3. **Matching** -- Free-text event descriptions are matched to real medical codes via a precomputed vector database (ChromaDB + embeddings over standard terminologies).
4. **Verification** -- An LLM checks each completed record against the original positive/negative descriptions, filtering out records that don't meet the specification.

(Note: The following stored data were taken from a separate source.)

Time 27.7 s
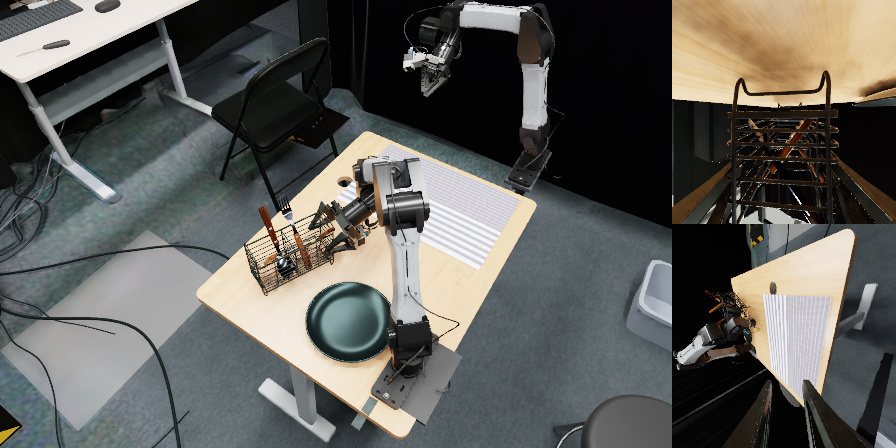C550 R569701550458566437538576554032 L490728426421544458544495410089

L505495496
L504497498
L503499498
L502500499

The output is a Parquet file in MEDS format. For large cohorts, neopatient uses LLM batch APIs with a state file for resumability.

## Usage

Generate a single patient:
```bash
# make sure OPENAI_API_KEY is set
uvx neopatient single \
  --positive "Adult patient with type 2 diabetes managed with metformin, with at least 5 years of follow-up" \
  --negative "Patient with type 1 diabetes or gestational diabetes" \
  --out patient.parquet
```

Generate a cohort of patients:
```bash
uvx neopatient cohort \
  --positive "Adult patient with type 2 diabetes managed with metformin, with at least 5 years of follow-up" \
  --negative "Patient with type 1 diabetes or gestational diabetes" \
  --size 1000 \
  --state-file state.json \
  --out cohort.parquet
```

The `--state-file` tracks pipeline progress, so if a long-running job is interrupted, rerunning the same command resumes where it left off.

Use `--record-type` to choose between `ehr-inpatient`, `ehr-outpatient` (default), and `claims`, which determines the available code systems and timestamp precision. Use `--generator`, `--sampler`, and `--verifier` to pick models for each pipeline stage.

### Vector database

The matching stage relies on a precomputed vector database of medical codes. A default database (embedded with [Qwen3-Embedding-8B](https://huggingface.co/Qwen/Qwen3-Embedding-8B)) is downloaded automatically from Hugging Face on first use. To build your own from a parquet file of codes and descriptions:
```bash
uvx --from neopatient neopatient-db --parquet_path codes.parquet --db_dir ./my_db
```
Then pass `--db_dir ./my_db` to `neopatient`.